Bjorn Lomborg | The Copenhagen Consensus
The world’s biggest killer rarely makes the headlines. Public attention is focused on disasters like plane crashes and climate change, which kill a fraction of the people in those disasters.
Cardiovascular disease, primarily heart attacks and strokes, is the leading cause of death worldwide. More than 18 million people worldwide will die from cardiovascular disease this year, accounting for one-third of all global deaths. In the United States, heart disease is the leading cause of death for men, women, and most races and ethnicities. Every 33 seconds, an American dies from cardiovascular disease.
It is a “lifestyle” issue caused by unhealthy diet, lack of exercise, smoking and alcohol use, which lead to obesity and high blood pressure. Reducing the risk of heart attack around the world is not only a public health issue, but also an investment in personal responsibility, economic growth and national security.
Chronic diseases such as cardiovascular disease are a bigger killer than infectious diseases even in developing countries, yet they are poorly funded in the world’s poor countries. External funding accounts for around 30% of health spending in low-income countries, but only 5% of this goes to chronic diseases.
The United States could increase spending on cardiovascular disease prevention through overseas development assistance and policy advice to developing countries.
Empowering individuals to take control of their own health by educating the public about healthy lifestyles, encouraging regular health checks, and funding initiatives that provide affordable health care options.
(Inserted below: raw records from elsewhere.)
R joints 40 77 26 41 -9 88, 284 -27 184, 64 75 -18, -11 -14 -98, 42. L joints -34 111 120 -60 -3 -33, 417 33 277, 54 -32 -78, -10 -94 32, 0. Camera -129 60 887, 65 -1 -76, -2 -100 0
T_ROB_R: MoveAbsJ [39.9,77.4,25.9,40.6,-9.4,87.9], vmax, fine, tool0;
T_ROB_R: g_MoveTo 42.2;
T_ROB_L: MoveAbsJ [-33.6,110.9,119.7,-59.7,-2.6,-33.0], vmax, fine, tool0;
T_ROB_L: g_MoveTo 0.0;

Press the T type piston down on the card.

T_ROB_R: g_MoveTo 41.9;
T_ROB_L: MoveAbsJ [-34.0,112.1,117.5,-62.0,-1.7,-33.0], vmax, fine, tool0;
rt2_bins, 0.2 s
This approach reduces pressure on the health care system and fosters a culture of self-reliance and responsibility.
From an economic perspective, investing in reducing the risk of heart attack makes financial sense: costs from cardiovascular disease are projected to exceed $1 trillion in the United States alone by 2035. Heart disease and related conditions are one of the leading causes of healthcare expenditures in the United States.
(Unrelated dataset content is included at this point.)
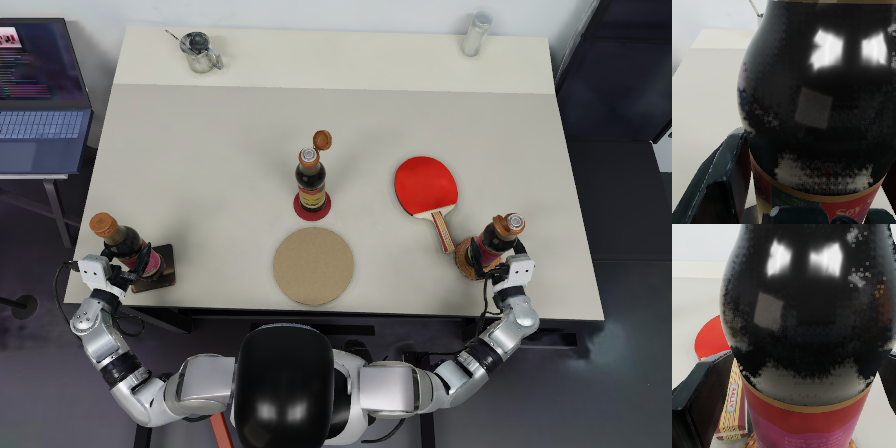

Actively addressing risk factors such as obesity, high blood pressure and smoking through targeted interventions such as community health programs, research into innovative treatments and incentives for healthy living could reduce long-term health care costs.
A healthier population leads to a more productive workforce, less absenteeism, and greater overall economic output — all of which are essential to keeping America competitive globally and resilient against external threats. Moreover, a healthier population reduces our reliance on government assistance programs, freeing up resources for important national priorities like defense and infrastructure.
Hypertension is the world’s leading risk factor for death, causing approximately 11 million deaths each year and accounting for 19% of all deaths.
As the world’s population ages, so too do the numbers of people suffering from high blood pressure. The number of people suffering from high blood pressure has doubled in the past 30 years to about 1.3 billion. With no obvious symptoms, nearly half of people are unaware they have it, and four in five are not receiving appropriate treatment.
This combination makes high blood pressure both extremely impactful and surprisingly easy to ignore.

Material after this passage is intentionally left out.